Week 2 Summary – Samrat

Designing Interactive Theme Parks

                The paper discusses about creating a movie/game like experience for the guests, specifically the ones that cannot be created in home environment. The discussion includes a short description of the journey of creating the VR experience.

The main points kept in mind while designing the experience are:

  1. There should not be a delay in acclimatizing the guest with the environment. This is achieved by not just relying on the visual cues alone. The guest is introduced with the catchy theme music and queue lines to quickly bring the user in context.
  2. There is a placement of actual and obvious objects like steering wheels and cannons. These interface objects were activated from the beginning to allow the user to test them before the pressure built up.
  3. The environment big enough to allow lot of exploring by the user but the time was kept short (5 minutes total) to have replay value. This meant that the user might wander off. This issue was tackled by placing appropriate visual cues to steer the ship in the right direction.
  4. Special attention was taken to make sure that every guest experiences the climax. This is ensured by making the climax come to them.
  5. The guests could win or lose. But the losing experience is kept more exciting to compensate for the loss.
  6. The whole experience is not just a sit and experience virtual environment like a movie. There are physical aspects such as moving base on cannonball hits and placing physical cannons such that the guests have to run around to man the cannons.
  7. The whole ride is designed such that it is shared by friends or family members.
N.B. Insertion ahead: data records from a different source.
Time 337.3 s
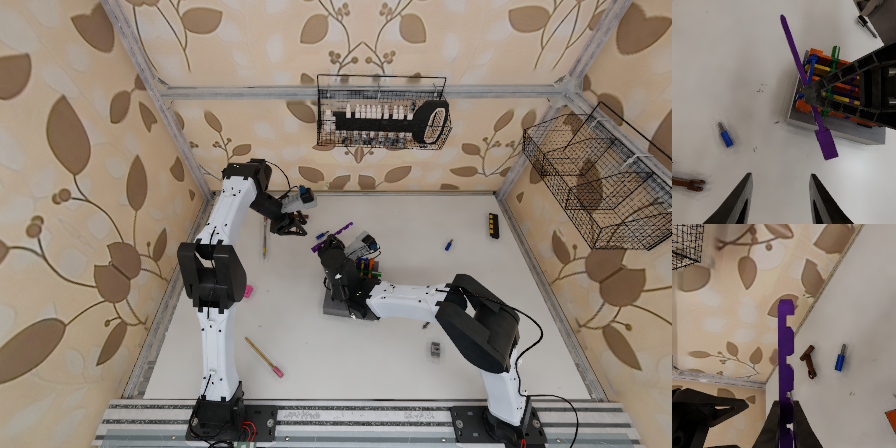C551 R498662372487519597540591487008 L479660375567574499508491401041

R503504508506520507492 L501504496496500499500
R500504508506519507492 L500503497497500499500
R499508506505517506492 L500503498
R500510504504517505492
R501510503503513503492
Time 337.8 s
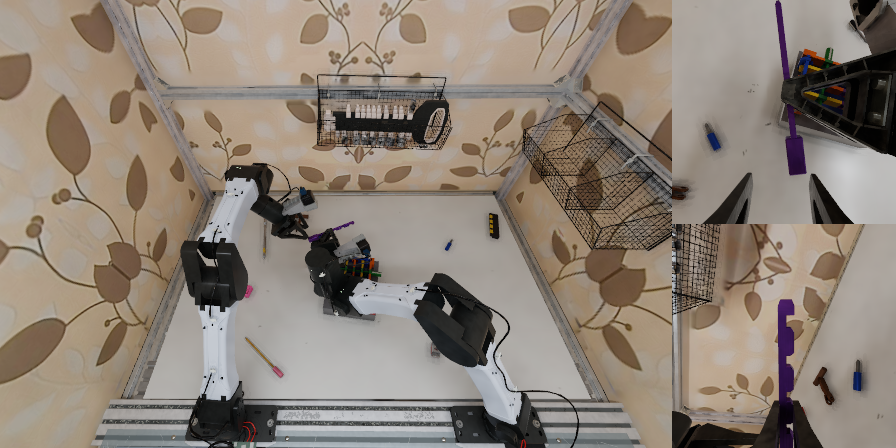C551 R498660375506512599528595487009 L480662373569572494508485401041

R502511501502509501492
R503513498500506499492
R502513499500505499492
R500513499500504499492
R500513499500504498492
The discussion however does not give details of the technological details of creating the experience.

 

Virtual Environments for Treating the Fear of Heights

                This paper discusses the use of virtual reality as a means to treat acrophobia. There is a description of the designing of three virtual environments that elicit fear of height. There is also a detailed description of the experimental process.

Particular care was taken to make sure that the experience was real time. Some hardware and technological limitations were overcome by making design changes. In all three environments the subjects were placed onto more height. The responses of all the subjects were monitored and compared with the ones shown during a real situation. The experiment was carried out with student subjects that were identified as acrophobic. They were initially familiarized with the VR environment.

As the study progressed there was an obvious increase in the subject’s confidence in approaching towards real environments on height. Some of them even exposed themselves to height situations without being asked to do so. The study showed that the virtual experience recreated the same experiences that are normally experienced in real situations.

There is also a short description of applicability of VR for treating acrophobia. The treatment can be more controlled, less costly (creating real situations requires more time and effort) and most importantly certain situations can be created that are not possible in real scenario (like a mile high balcony).

 

Merging Virtual Objects with the Real World

                This paper gives a very detailed description of creating a live 3D ultrasound imagery within the pregnant human subject. The system used head mounted display (HMD) and to show rendered and superimposed 2D images to create a live 3D feed.

The process of 3D modeling is explained in detail by describing the equipments used. Further the limitations, posed particularly by hardware, and its effect such as calibration problems, lag, etc are noted. The whole process of 3D modeling makes extensive use of graphics hardware. Also an experiment with a 38 week pregnant volunteer is described.

The papers describes the technical limitations encountered in the process such as conflicting visual cues due to missing depth information, system lag, tracking stability, HMD resolution and the need for powerful display engines. Although considering the capability of the hardware during that period the system showed interesting possibility. A short discussion about other applications is also provided which shows the potential use of ultrasound and augmented reality in the fields of architecture and for fire fighters during rescue missions.